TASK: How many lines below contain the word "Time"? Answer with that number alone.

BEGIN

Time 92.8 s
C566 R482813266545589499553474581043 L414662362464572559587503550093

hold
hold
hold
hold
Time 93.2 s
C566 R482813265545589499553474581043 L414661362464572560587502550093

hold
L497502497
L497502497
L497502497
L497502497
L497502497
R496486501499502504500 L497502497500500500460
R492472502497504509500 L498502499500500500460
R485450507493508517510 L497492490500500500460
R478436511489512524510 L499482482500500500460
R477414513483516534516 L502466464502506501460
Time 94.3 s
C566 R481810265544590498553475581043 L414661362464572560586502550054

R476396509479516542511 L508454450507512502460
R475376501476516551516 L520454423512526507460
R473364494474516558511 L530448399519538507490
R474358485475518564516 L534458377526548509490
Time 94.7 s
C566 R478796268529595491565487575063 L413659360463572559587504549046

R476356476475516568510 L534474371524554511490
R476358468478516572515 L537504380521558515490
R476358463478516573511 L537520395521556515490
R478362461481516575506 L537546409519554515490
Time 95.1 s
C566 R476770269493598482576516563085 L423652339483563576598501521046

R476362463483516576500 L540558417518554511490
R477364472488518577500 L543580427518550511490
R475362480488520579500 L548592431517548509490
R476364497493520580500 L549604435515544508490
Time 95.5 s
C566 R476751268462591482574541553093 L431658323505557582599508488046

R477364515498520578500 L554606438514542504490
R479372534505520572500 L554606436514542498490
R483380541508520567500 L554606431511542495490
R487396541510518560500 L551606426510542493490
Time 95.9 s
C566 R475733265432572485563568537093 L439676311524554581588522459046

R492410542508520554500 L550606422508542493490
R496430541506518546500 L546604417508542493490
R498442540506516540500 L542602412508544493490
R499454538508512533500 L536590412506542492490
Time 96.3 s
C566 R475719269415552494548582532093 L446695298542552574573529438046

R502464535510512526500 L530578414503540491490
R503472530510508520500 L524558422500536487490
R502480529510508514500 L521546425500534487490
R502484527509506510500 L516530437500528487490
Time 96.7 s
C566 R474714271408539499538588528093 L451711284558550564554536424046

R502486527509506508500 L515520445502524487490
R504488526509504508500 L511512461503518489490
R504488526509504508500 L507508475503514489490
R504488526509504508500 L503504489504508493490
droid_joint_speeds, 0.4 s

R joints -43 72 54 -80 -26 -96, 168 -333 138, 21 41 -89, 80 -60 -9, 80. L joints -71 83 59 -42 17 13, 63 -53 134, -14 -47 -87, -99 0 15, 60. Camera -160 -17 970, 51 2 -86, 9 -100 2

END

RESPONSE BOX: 9